In Solem, the Supreme Court instructed that reviewing courts should “grant substantial deference to the broad authority that legislatures necessarily possess in determining the types and limits of punishments for crimes....” Id. at 290, 103 S.Ct. 3001. Thus, appellate courts only “rarely will be required to engage in extended analysis to determine that a sentence is not constitutionally disproportionate.” Id. at 290 n. 16, 103 S.Ct. 3001; see also Hutto v. Davis, 454 U.S. 370, 374, 102 S.Ct. 703, 70 L.Ed.2d 556 (1982) (stating that “successful challenges to the proportionality of particular sentences should be exceedingly rare”) (quotation marks omitted). As one of our sister circuits colorfully stated, the instances of disproportionate sentences resulting in an Eighth Amendment violation will be “hen's-teeth rare.” United States v. Polk, 546 F.3d 74, 76 (1st Cir.2008).

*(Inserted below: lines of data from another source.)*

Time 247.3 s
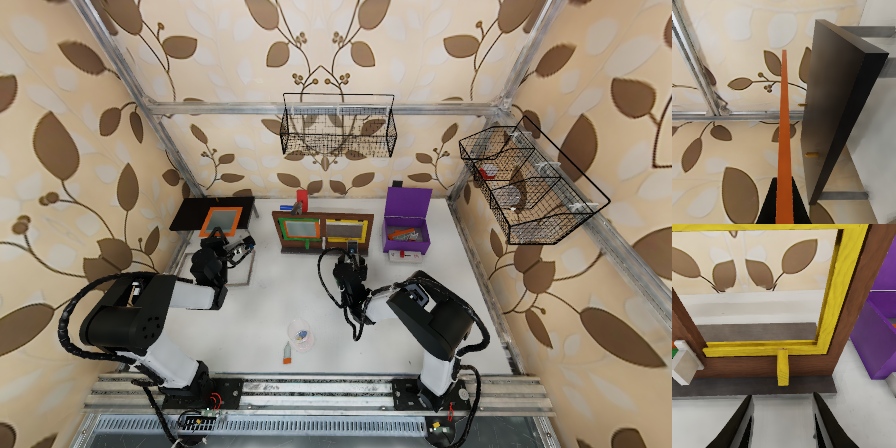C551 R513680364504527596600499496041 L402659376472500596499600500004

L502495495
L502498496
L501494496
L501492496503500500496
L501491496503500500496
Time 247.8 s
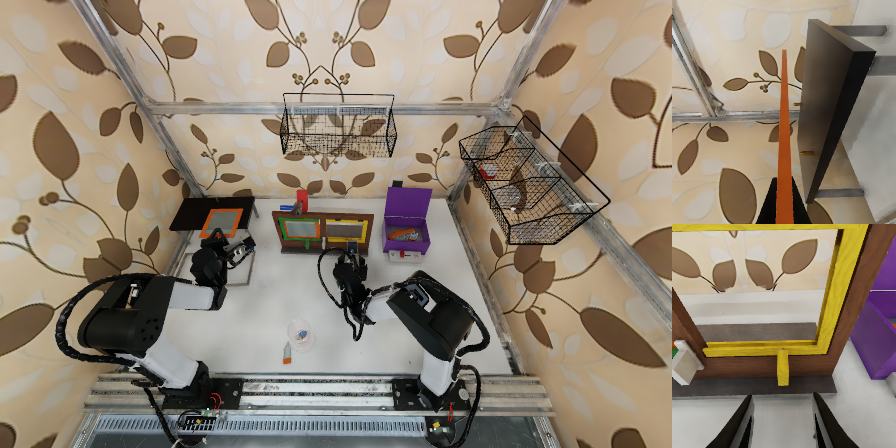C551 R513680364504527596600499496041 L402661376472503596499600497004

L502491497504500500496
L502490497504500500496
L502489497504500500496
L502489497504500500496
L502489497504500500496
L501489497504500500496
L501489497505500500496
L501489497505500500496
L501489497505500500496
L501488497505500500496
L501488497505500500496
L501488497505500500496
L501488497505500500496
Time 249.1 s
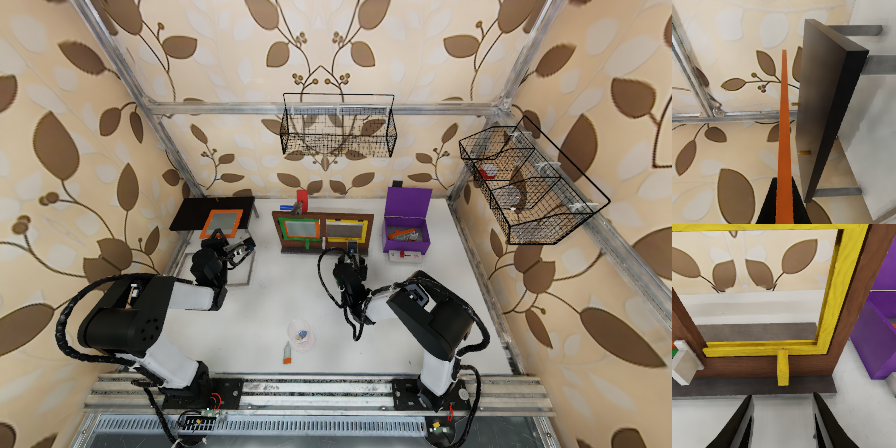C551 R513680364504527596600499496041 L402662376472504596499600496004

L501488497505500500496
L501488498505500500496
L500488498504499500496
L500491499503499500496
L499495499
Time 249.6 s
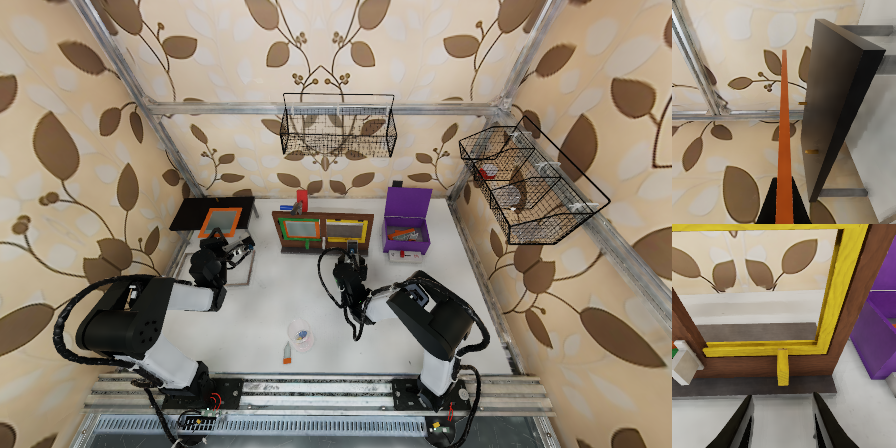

We are not confronted here with a disproportionate sentence of constitutional magnitude. And, as we observed in United States v. Rhodes, 779 F.2d 1019, 1028 (4th Cir.1985), extensive proportionality analyses are only required in those cases involving life sentences without the possibility of parole. In contrast, other lesser sentences that are clearly within the prerogative of Congress and subject to imposition by a district court may be disposed of swiftly. Id.

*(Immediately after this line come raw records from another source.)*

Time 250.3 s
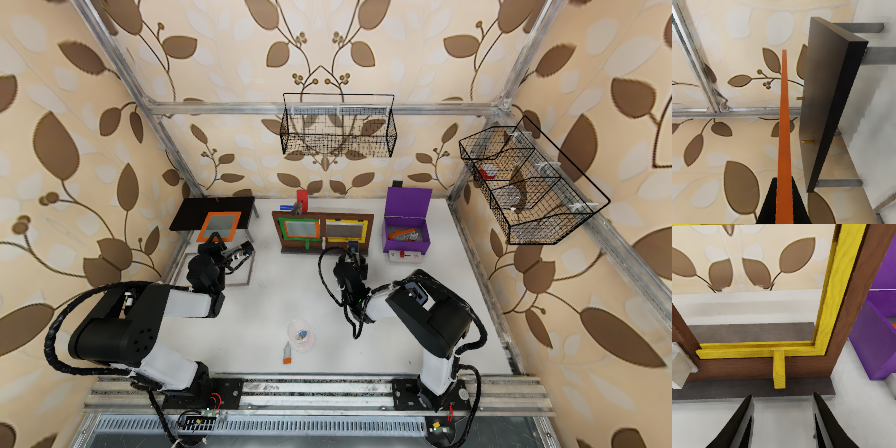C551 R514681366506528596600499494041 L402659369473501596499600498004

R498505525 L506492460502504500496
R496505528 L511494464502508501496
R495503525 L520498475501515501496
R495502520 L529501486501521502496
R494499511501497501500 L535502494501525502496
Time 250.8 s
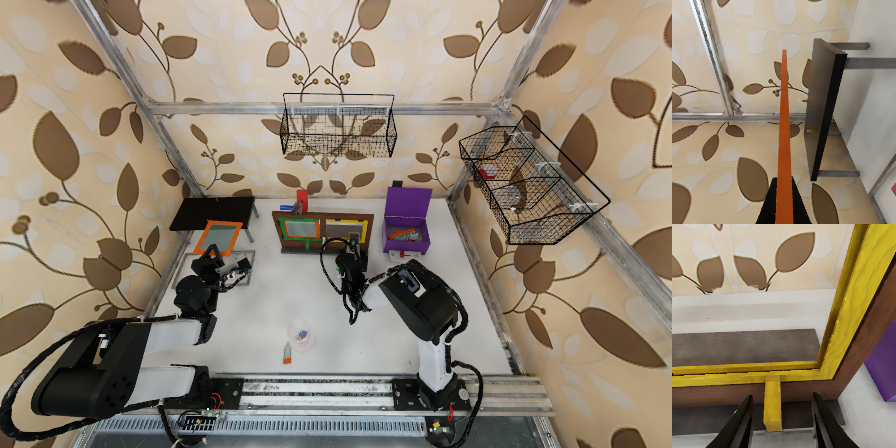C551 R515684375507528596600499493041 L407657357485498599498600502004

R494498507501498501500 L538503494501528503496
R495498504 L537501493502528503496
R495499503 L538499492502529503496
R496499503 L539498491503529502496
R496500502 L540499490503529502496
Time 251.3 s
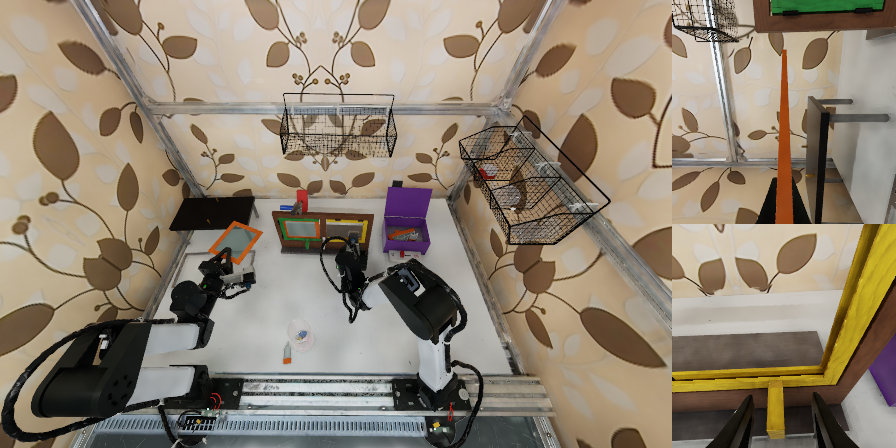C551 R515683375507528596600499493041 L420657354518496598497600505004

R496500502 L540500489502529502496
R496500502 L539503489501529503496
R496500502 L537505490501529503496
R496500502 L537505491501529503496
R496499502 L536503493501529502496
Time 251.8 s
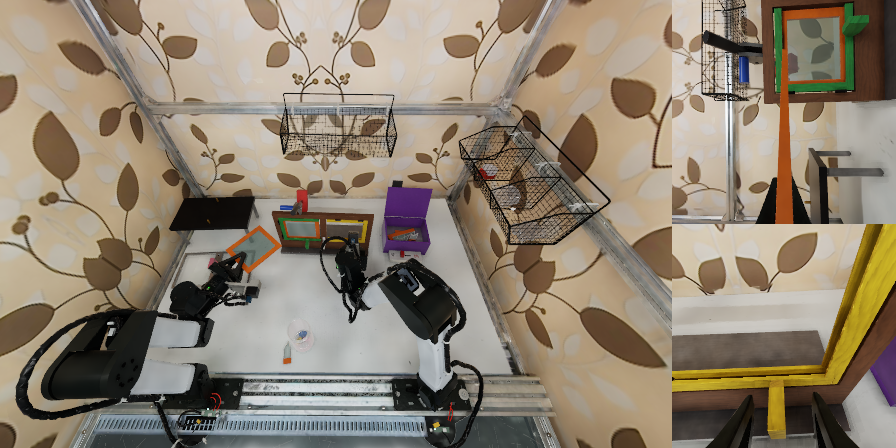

In Solem, the Supreme Court employed a three-part test using objective factors to gauge the proportionality of sentences for purposes of Eighth Amendment compliance: (1) the gravity of the offense and the harshness of the penalty; (2) the sentences imposed on other criminals in the same jurisdiction; and (3) the sentences imposed for commission of the same crime in other jurisdictions. 463 U.S. at 292, 103 S.Ct. 3001. Because the crime in this case, like the crime reviewed in Rhodes, involves the violation of a federal statute, the last two elements collapse into a single element. See Rhodes, 779 F.2d at 1029.

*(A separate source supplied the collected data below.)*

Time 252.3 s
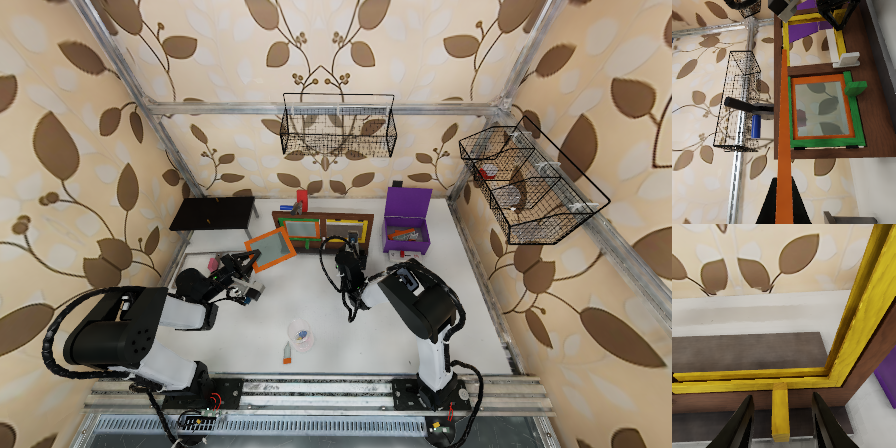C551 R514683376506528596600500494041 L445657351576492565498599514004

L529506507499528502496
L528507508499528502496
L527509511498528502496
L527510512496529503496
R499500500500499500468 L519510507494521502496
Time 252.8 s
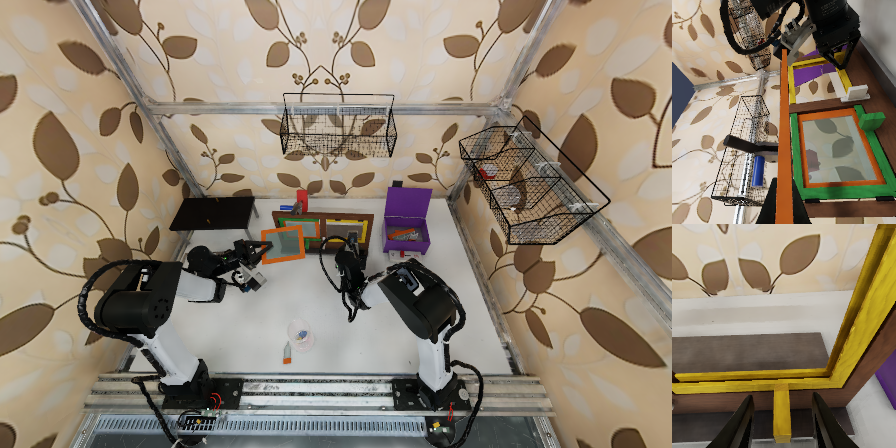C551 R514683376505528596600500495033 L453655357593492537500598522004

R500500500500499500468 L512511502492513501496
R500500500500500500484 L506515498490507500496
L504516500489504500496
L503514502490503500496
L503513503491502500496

The harshness of Wellman's penalty reflects the gravity of his crimes. Wellman received and possessed images depicting the sexual abuse of some of the most vulnerable members of our society. Children, as the subject of these images, undeniably suffer serious harm when they are used to create this type of material. Additionally, Wellman's failure to obey the statutory requirement that he register as a sex offender demonstrated an attempt to evade the law and the protections Congress established for the communities in which such offenders reside.
Ultimately, however, as the district court correctly noted, the severity of Wellman's sentence was based on his recidivism. See Ewing v. California, 538 U.S. 11, 25, 123 S.Ct. 1179, 155 L.Ed.2d 108 (2003) ( “Recidivism has long been recognized as a legitimate basis for increased punishment.”) In 1987, Wellman was convicted of sexual abuse in the first degree for his use of force in coercing a seven-year-old child to engage in sexual intercourse with him. In recidivist situations like the one before us, Congress is well within its authority to provide for enhanced sentences.
The ten-year sentence for Count Two also is proportional to other sentences for violations of 18 U.S.C. § 2260A, because this sentence is mandated by statute. Thus, we conclude that Wellman's consecutive sentence for his conviction on Count Two does not violate the Eighth Amendment.
For these reasons, we affirm the district court's judgment.